Впоследствии я не раз встречался с Кондратом Николаевичем, играя с ним на сцене Общедоступного театра в Петербурге, и с каждой встречей все более убеждался в огромной силе его дарования и необыкновенной скромности, которою сопровождались его успехи. Но это пришло потом, а в тот год, когда я заканчивал гастрольную поездку с Писаревым и всеми мыслями и чувствами был уже с больной матерью, в моей памяти безудержно роились воспоминания, связанные со Старой Руссой.
Когда я наконец добрался до места, с первого же взгляда я понял, что здоровье матери катастрофически ухудшилось. Принято говорить об исцеляющей силе времени. Нет, людям свойственно переживать такие минуты счастья и страдания, перед которыми бессильно само время. Едва только ничем не нарушаемая тишина обнимет душу, старые раны напоминают о себе с такой ясностью, как если бы сердце сейчас только приняло их на себя... Разве можно забыть картину длительного умирания любимой матери, ее жалобы и стоны, безнадежные консультации врачей?.. Так было в комнатах.
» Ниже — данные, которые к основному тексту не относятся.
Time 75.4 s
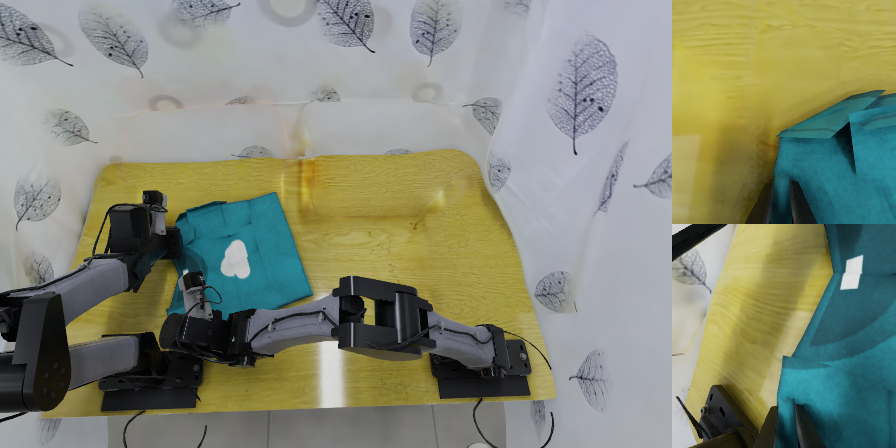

А на воздухе - упрямый ветер, то тучи, то солнце, холодное, безрадостное, несмотря на весну и назойливые соболезнования домашних в том, что больная не проявляет жизненной энергии, несмотря на ее страстное желание жить. Это дурной знак.
За неделю до смерти, проснувшись или очнувшись от забытья, она выпила немного домашнего кумыса, который несколько подкреплял ее, потом несколько раз обняла меня и все о чем-то беспокоилась. Наконец я расслышал вопрос, отдам ли я последнее, если меня попросят об этом. Я не знал, что отвечать, и сказал наугад: «Да, я отдам все, если будет нужно». Она улыбнулась с выражением сострадания, точно хотела сказать: «Посмотрите, какой он глупенький!»
-Разве это нехорошо? -спрашиваю я.
-Нет, хорошо, конечно.
И снова взгляд, говорящий: «Только ведь так не проживешь на свете...».
Для того чтобы успокоить больную, я опять говорю:
-Если у меня ничего не останется, мне дадут.